Three Years (Premium)

Steven Sinofsky once observed that three years is “about right” for each release of Windows. He may have been onto something if a new rumor is true: after a strange seven years of indeterminate updating, Microsoft appears to be moving back to the three-year release model again. Sort of.

It used to be so easy. Microsoft would release a major Windows version every three years, support it for ten years, with five years of mainstream support and five years of extended support. And despite its antitrust and Longhorn troubles, the software giant pretty much held to that schedule in the 21st century with Windows XP (2001), Windows XP with Service Pack 2 (SP2, 2004), Windows Vista (2006/2007), Windows 7 (2009), and Windows 8 (2012).

Of course, the world also changed in this time. Mobile systems like iPhone and Android displaced Windows as the mainstream personal computing platform, triggering some overreactions that we’re still dealing with today and, perhaps tellingly, the new rumored updated schedule does not correct. And while the web is an even bigger platform than mobile, it’s biggest benefit---the ability to update a service, site, or app once, in the cloud, and not require client-side updates---is somewhat offset by its ongoing limitations and the inability of mobile and desktop platform makers to successfully emulate it.

They tried. Microsoft’s reaction to these then-emerging competitors was to fire our friend Mr.
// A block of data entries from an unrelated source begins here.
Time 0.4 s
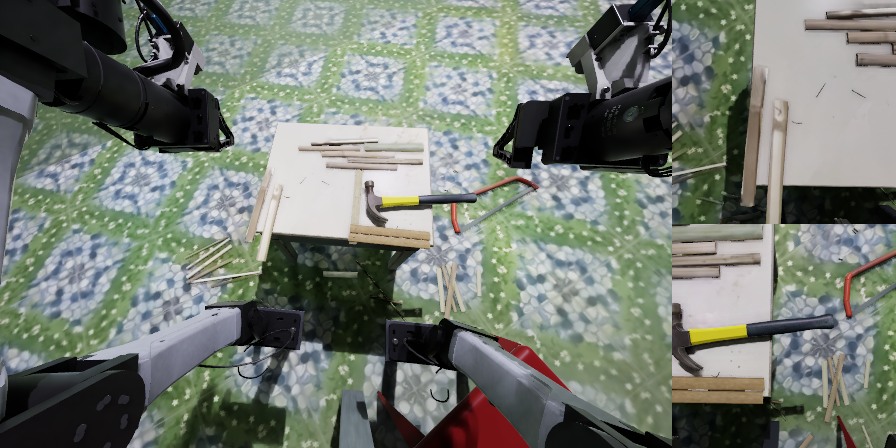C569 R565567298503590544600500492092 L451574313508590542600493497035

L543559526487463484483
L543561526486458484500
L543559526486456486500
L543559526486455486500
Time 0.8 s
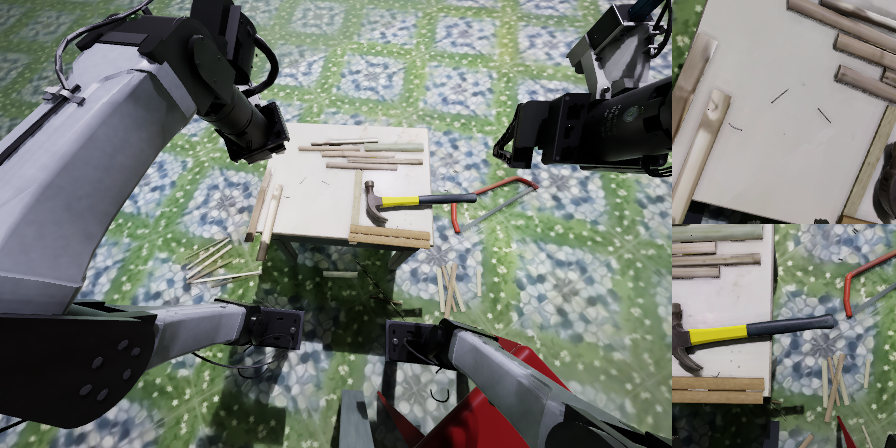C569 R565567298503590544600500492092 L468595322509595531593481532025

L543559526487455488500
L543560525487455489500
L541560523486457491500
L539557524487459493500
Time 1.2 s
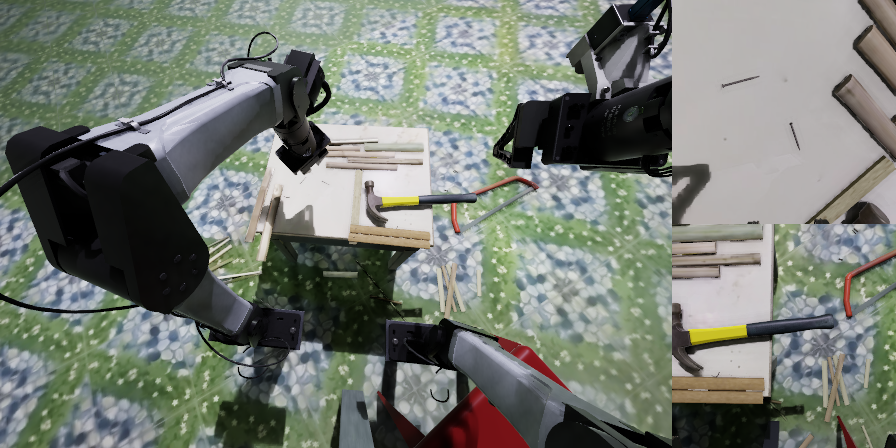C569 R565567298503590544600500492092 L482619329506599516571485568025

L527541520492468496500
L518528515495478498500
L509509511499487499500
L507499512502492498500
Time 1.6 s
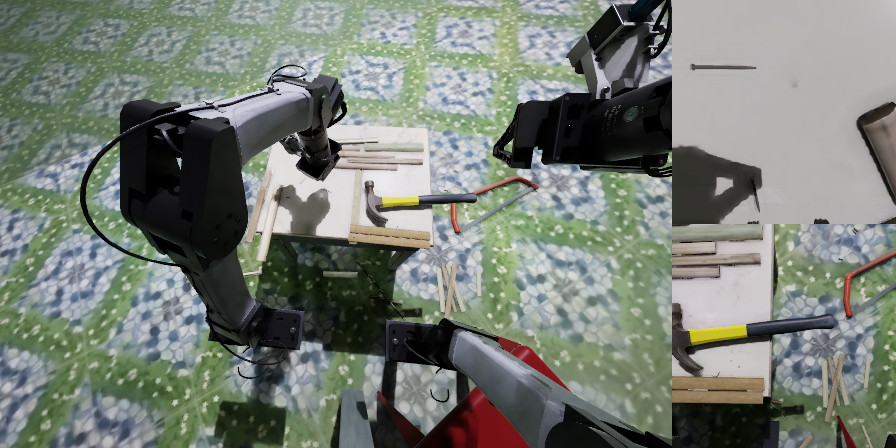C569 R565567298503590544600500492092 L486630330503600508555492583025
Sinofsky and engage in a series of “rapid releases” that started with Windows 8.1 in 2013 and continue to this day. Microsoft shipped two more updates to Windows 8 and then Windows 10 in 2015, and that team’s original goal was to deliver three so-called feature updates---actually, major version upgrades---every year. They quickly toned that down to two per year, pleasing no one, but it is not coincidental that this team was previously responsible only for Windows Phone. Microsoft was trying to apply its learnings in mobile to the desktop.

It failed miserably. Windows as a Service (WaaS), as this initiative was called, proved only that updating a legacy desktop platform as if it were an online service was an unreliable mess and that, even if it were possible, it would be disruptive for customers. Microsoft didn’t care: over the intervening years, it has only accelerated the ways it can, and the schedule by which it will, update Windows.
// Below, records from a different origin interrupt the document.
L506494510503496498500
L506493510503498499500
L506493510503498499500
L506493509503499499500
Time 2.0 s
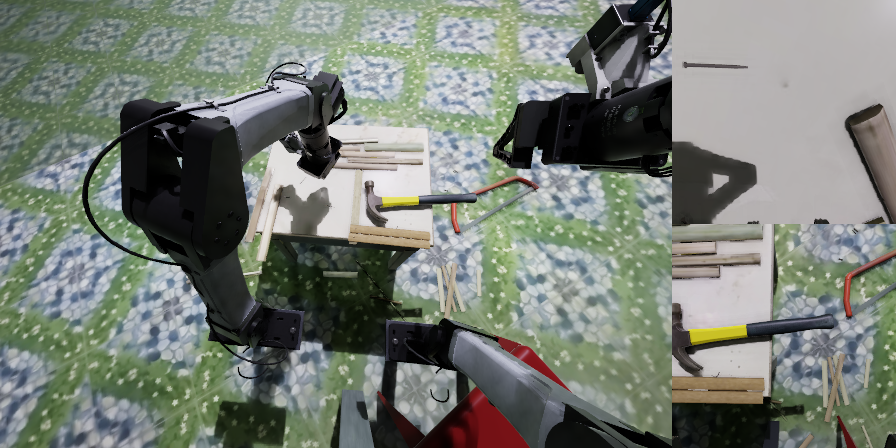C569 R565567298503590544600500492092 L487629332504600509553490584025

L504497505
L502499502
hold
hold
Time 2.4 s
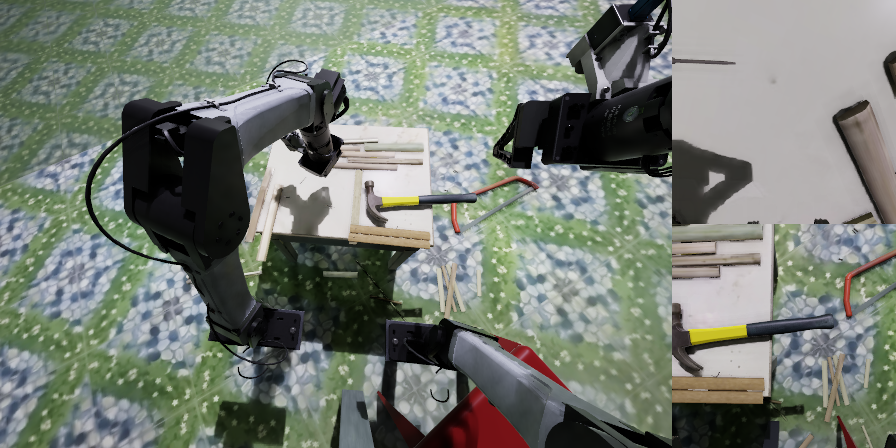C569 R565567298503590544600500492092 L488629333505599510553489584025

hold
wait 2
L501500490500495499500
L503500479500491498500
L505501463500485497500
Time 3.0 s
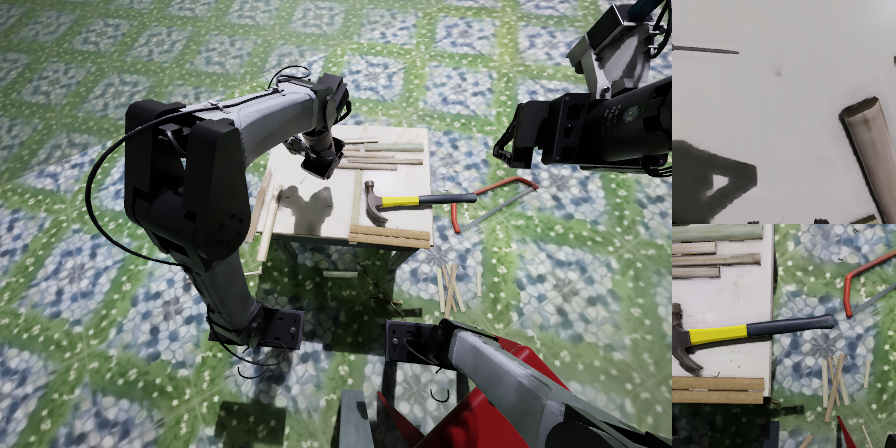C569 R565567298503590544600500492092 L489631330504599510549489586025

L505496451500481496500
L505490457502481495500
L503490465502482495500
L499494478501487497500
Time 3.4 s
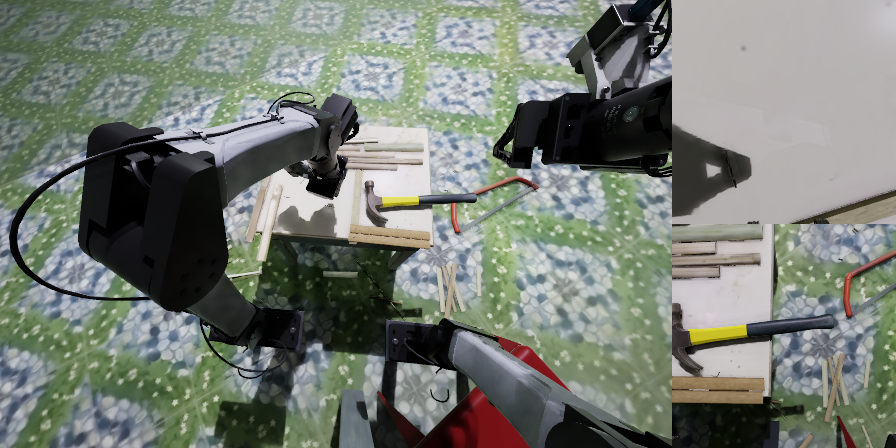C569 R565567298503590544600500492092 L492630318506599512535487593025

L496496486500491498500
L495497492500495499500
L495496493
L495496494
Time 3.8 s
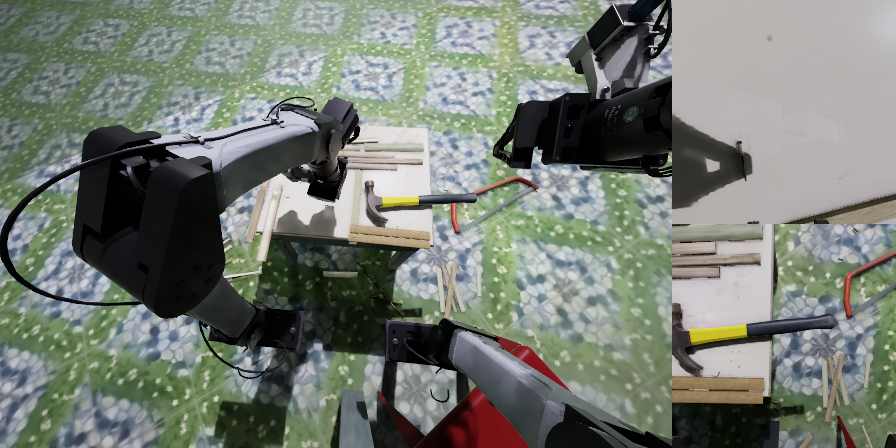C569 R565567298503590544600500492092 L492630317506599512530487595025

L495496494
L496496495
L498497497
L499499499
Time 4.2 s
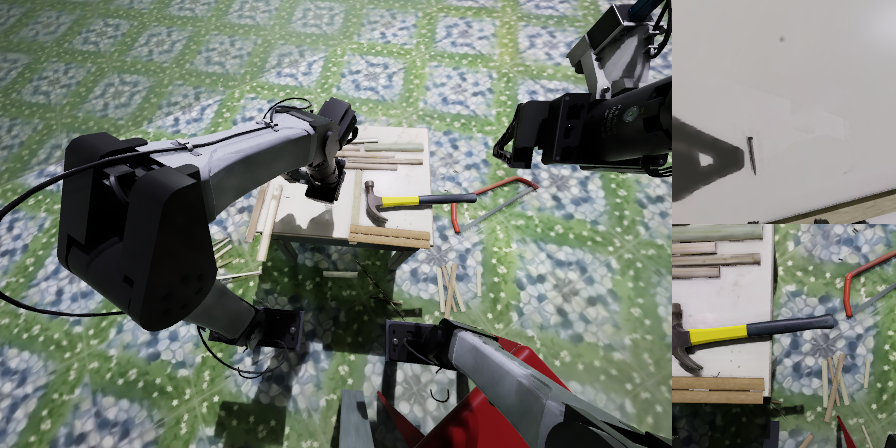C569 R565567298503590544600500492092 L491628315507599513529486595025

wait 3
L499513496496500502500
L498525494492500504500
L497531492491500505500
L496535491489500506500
By the time we got to Windows 11, we were fed the biggest lie of all: Microsoft has heard your concerns, we were told, and it will only issue one feature update---again, a major version upgrade---every year. But by this point, the shackles were off, and you can forget about all that messaging around A, B, C, and D updates every month: Microsoft can, will, and has updated Windows 10 and 11 arbitrarily and without warning at any time it pleases. It can update/upgrade the operating system at will. And does. That feature update schedule is meaningless.